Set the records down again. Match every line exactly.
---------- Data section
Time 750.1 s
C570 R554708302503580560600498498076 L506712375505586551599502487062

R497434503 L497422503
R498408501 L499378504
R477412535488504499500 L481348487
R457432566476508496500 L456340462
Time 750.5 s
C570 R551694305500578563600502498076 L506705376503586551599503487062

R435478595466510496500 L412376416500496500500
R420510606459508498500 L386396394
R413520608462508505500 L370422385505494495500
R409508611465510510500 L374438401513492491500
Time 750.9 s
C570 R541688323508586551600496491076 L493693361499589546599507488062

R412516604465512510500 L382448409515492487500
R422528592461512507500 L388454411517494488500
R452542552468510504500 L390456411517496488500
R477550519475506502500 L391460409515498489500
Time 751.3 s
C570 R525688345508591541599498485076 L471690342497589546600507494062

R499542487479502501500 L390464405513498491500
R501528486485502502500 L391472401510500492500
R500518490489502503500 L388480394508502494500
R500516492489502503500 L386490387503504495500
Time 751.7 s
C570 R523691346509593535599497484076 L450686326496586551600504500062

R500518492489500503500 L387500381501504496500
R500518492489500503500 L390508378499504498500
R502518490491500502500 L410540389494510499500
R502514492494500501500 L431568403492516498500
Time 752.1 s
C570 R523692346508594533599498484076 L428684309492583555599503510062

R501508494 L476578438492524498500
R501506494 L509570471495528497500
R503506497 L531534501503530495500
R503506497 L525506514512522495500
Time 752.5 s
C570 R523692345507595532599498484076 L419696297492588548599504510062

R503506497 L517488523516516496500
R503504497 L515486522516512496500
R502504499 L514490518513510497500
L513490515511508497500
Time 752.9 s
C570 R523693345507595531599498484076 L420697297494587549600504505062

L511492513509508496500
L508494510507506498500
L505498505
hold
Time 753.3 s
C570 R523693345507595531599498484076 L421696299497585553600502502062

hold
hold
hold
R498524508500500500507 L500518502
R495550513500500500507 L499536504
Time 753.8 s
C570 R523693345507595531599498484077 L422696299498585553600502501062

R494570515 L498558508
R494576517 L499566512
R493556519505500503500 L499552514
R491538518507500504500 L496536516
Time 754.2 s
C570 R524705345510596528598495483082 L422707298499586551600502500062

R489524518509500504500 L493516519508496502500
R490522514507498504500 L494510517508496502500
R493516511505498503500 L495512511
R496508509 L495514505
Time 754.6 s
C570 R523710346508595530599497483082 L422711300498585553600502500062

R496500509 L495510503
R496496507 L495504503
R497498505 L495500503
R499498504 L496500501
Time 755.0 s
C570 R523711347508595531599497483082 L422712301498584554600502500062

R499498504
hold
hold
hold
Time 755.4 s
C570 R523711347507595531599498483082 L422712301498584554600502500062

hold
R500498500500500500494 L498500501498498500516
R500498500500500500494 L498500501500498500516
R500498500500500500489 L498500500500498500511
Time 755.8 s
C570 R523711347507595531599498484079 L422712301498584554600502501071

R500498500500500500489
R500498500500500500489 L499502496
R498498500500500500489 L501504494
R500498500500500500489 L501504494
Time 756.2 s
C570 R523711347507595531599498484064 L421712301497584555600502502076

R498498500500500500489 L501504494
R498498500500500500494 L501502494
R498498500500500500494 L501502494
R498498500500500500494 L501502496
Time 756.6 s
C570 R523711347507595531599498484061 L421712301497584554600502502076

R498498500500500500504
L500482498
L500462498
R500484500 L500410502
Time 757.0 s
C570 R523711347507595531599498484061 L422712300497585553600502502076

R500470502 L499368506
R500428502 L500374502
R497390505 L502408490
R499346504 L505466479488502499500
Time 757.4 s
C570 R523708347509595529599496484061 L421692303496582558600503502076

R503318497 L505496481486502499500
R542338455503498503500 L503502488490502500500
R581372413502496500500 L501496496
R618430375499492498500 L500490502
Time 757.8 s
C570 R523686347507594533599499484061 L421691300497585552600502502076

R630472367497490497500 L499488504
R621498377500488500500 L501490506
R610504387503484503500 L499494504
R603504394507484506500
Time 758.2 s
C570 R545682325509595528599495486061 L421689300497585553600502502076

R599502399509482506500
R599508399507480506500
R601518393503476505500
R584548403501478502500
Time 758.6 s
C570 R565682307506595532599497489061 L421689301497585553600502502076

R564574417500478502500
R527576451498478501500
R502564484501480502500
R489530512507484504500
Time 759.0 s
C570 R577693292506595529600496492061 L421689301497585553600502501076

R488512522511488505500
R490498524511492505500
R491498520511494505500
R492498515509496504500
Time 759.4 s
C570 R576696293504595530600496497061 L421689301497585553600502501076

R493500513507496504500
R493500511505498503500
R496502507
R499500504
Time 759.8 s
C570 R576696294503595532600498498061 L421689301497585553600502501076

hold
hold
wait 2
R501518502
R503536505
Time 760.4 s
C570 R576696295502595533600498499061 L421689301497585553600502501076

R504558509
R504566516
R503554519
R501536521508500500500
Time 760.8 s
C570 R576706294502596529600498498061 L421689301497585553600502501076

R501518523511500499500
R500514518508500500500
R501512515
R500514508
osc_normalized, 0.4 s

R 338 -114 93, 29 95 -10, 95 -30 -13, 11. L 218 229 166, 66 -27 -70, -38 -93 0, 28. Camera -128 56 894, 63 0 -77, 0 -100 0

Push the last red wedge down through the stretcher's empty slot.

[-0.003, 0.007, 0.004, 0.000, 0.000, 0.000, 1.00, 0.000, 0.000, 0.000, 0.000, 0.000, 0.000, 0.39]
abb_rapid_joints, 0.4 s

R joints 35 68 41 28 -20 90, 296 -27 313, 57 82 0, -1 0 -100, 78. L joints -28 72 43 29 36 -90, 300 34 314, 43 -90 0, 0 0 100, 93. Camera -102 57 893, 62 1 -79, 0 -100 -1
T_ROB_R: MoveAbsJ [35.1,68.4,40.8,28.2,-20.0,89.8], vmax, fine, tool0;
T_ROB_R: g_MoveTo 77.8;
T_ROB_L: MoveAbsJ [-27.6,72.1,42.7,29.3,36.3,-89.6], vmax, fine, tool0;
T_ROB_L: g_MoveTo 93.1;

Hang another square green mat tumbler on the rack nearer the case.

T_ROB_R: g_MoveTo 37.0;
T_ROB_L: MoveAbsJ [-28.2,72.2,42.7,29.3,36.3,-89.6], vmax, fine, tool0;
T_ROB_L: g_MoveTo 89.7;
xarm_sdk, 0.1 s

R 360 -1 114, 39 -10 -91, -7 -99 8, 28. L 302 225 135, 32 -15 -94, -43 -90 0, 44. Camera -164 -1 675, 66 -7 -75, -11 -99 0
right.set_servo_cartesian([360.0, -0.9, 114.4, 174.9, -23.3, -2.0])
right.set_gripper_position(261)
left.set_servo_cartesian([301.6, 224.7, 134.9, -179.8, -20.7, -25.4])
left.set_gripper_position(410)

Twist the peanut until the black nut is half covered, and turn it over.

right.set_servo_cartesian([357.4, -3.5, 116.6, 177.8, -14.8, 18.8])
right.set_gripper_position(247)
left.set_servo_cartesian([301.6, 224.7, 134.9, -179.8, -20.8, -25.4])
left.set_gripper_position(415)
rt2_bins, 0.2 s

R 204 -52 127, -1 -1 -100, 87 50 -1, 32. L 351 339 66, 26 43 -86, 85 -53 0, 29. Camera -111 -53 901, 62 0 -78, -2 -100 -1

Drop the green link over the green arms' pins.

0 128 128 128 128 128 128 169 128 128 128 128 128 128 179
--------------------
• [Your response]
Time 750.1 s
C570 R554708302503580560600498498076 L506712375505586551599502487062

R497434503 L497422503
R498408501 L499378504
R477412535488504499500 L481348487
R457432566476508496500 L456340462
Time 750.5 s
C570 R551694305500578563600502498076 L506705376503586551599503487062

R435478595466510496500 L412376416500496500500
R420510606459508498500 L386396394
R413520608462508505500 L370422385505494495500
R409508611465510510500 L374438401513492491500
Time 750.9 s
C570 R541688323508586551600496491076 L493693361499589546599507488062

R412516604465512510500 L382448409515492487500
R422528592461512507500 L388454411517494488500
R452542552468510504500 L390456411517496488500
R477550519475506502500 L391460409515498489500
Time 751.3 s
C570 R525688345508591541599498485076 L471690342497589546600507494062

R499542487479502501500 L390464405513498491500
R501528486485502502500 L391472401510500492500
R500518490489502503500 L388480394508502494500
R500516492489502503500 L386490387503504495500
Time 751.7 s
C570 R523691346509593535599497484076 L450686326496586551600504500062

R500518492489500503500 L387500381501504496500
R500518492489500503500 L390508378499504498500
R502518490491500502500 L410540389494510499500
R502514492494500501500 L431568403492516498500
Time 752.1 s
C570 R523692346508594533599498484076 L428684309492583555599503510062

R501508494 L476578438492524498500
R501506494 L509570471495528497500
R503506497 L531534501503530495500
R503506497 L525506514512522495500
Time 752.5 s
C570 R523692345507595532599498484076 L419696297492588548599504510062

R503506497 L517488523516516496500
R503504497 L515486522516512496500
R502504499 L514490518513510497500
L513490515511508497500
Time 752.9 s
C570 R523693345507595531599498484076 L420697297494587549600504505062

L511492513509508496500
L508494510507506498500
L505498505
hold
Time 753.3 s
C570 R523693345507595531599498484076 L421696299497585553600502502062

hold
hold
hold
R498524508500500500507 L500518502
R495550513500500500507 L499536504
Time 753.8 s
C570 R523693345507595531599498484077 L422696299498585553600502501062

R494570515 L498558508
R494576517 L499566512
R493556519505500503500 L499552514
R491538518507500504500 L496536516
Time 754.2 s
C570 R524705345510596528598495483082 L422707298499586551600502500062

R489524518509500504500 L493516519508496502500
R490522514507498504500 L494510517508496502500
R493516511505498503500 L495512511
R496508509 L495514505
Time 754.6 s
C570 R523710346508595530599497483082 L422711300498585553600502500062

R496500509 L495510503
R496496507 L495504503
R497498505 L495500503
R499498504 L496500501
Time 755.0 s
C570 R523711347508595531599497483082 L422712301498584554600502500062

R499498504
hold
hold
hold
Time 755.4 s
C570 R523711347507595531599498483082 L422712301498584554600502500062

hold
R500498500500500500494 L498500501498498500516
R500498500500500500494 L498500501500498500516
R500498500500500500489 L498500500500498500511
Time 755.8 s
C570 R523711347507595531599498484079 L422712301498584554600502501071

R500498500500500500489
R500498500500500500489 L499502496
R498498500500500500489 L501504494
R500498500500500500489 L501504494
Time 756.2 s
C570 R523711347507595531599498484064 L421712301497584555600502502076

R498498500500500500489 L501504494
R498498500500500500494 L501502494
R498498500500500500494 L501502494
R498498500500500500494 L501502496
Time 756.6 s
C570 R523711347507595531599498484061 L421712301497584554600502502076

R498498500500500500504
L500482498
L500462498
R500484500 L500410502
Time 757.0 s
C570 R523711347507595531599498484061 L422712300497585553600502502076

R500470502 L499368506
R500428502 L500374502
R497390505 L502408490
R499346504 L505466479488502499500
Time 757.4 s
C570 R523708347509595529599496484061 L421692303496582558600503502076

R503318497 L505496481486502499500
R542338455503498503500 L503502488490502500500
R581372413502496500500 L501496496
R618430375499492498500 L500490502
Time 757.8 s
C570 R523686347507594533599499484061 L421691300497585552600502502076

R630472367497490497500 L499488504
R621498377500488500500 L501490506
R610504387503484503500 L499494504
R603504394507484506500
Time 758.2 s
C570 R545682325509595528599495486061 L421689300497585553600502502076

R599502399509482506500
R599508399507480506500
R601518393503476505500
R584548403501478502500
Time 758.6 s
C570 R565682307506595532599497489061 L421689301497585553600502502076

R564574417500478502500
R527576451498478501500
R502564484501480502500
R489530512507484504500
Time 759.0 s
C570 R577693292506595529600496492061 L421689301497585553600502501076

R488512522511488505500
R490498524511492505500
R491498520511494505500
R492498515509496504500
Time 759.4 s
C570 R576696293504595530600496497061 L421689301497585553600502501076

R493500513507496504500
R493500511505498503500
R496502507
R499500504
Time 759.8 s
C570 R576696294503595532600498498061 L421689301497585553600502501076

hold
hold
wait 2
R501518502
R503536505
Time 760.4 s
C570 R576696295502595533600498499061 L421689301497585553600502501076

R504558509
R504566516
R503554519
R501536521508500500500
Time 760.8 s
C570 R576706294502596529600498498061 L421689301497585553600502501076

R501518523511500499500
R500514518508500500500
R501512515
R500514508
osc_normalized, 0.4 s

R 338 -114 93, 29 95 -10, 95 -30 -13, 11. L 218 229 166, 66 -27 -70, -38 -93 0, 28. Camera -128 56 894, 63 0 -77, 0 -100 0

Push the last red wedge down through the stretcher's empty slot.

[-0.003, 0.007, 0.004, 0.000, 0.000, 0.000, 1.00, 0.000, 0.000, 0.000, 0.000, 0.000, 0.000, 0.39]
abb_rapid_joints, 0.4 s

R joints 35 68 41 28 -20 90, 296 -27 313, 57 82 0, -1 0 -100, 78. L joints -28 72 43 29 36 -90, 300 34 314, 43 -90 0, 0 0 100, 93. Camera -102 57 893, 62 1 -79, 0 -100 -1
T_ROB_R: MoveAbsJ [35.1,68.4,40.8,28.2,-20.0,89.8], vmax, fine, tool0;
T_ROB_R: g_MoveTo 77.8;
T_ROB_L: MoveAbsJ [-27.6,72.1,42.7,29.3,36.3,-89.6], vmax, fine, tool0;
T_ROB_L: g_MoveTo 93.1;

Hang another square green mat tumbler on the rack nearer the case.

T_ROB_R: g_MoveTo 37.0;
T_ROB_L: MoveAbsJ [-28.2,72.2,42.7,29.3,36.3,-89.6], vmax, fine, tool0;
T_ROB_L: g_MoveTo 89.7;
xarm_sdk, 0.1 s

R 360 -1 114, 39 -10 -91, -7 -99 8, 28. L 302 225 135, 32 -15 -94, -43 -90 0, 44. Camera -164 -1 675, 66 -7 -75, -11 -99 0
right.set_servo_cartesian([360.0, -0.9, 114.4, 174.9, -23.3, -2.0])
right.set_gripper_position(261)
left.set_servo_cartesian([301.6, 224.7, 134.9, -179.8, -20.7, -25.4])
left.set_gripper_position(410)

Twist the peanut until the black nut is half covered, and turn it over.

right.set_servo_cartesian([357.4, -3.5, 116.6, 177.8, -14.8, 18.8])
right.set_gripper_position(247)
left.set_servo_cartesian([301.6, 224.7, 134.9, -179.8, -20.8, -25.4])
left.set_gripper_position(415)
rt2_bins, 0.2 s

R 204 -52 127, -1 -1 -100, 87 50 -1, 32. L 351 339 66, 26 43 -86, 85 -53 0, 29. Camera -111 -53 901, 62 0 -78, -2 -100 -1

Drop the green link over the green arms' pins.

0 128 128 128 128 128 128 169 128 128 128 128 128 128 179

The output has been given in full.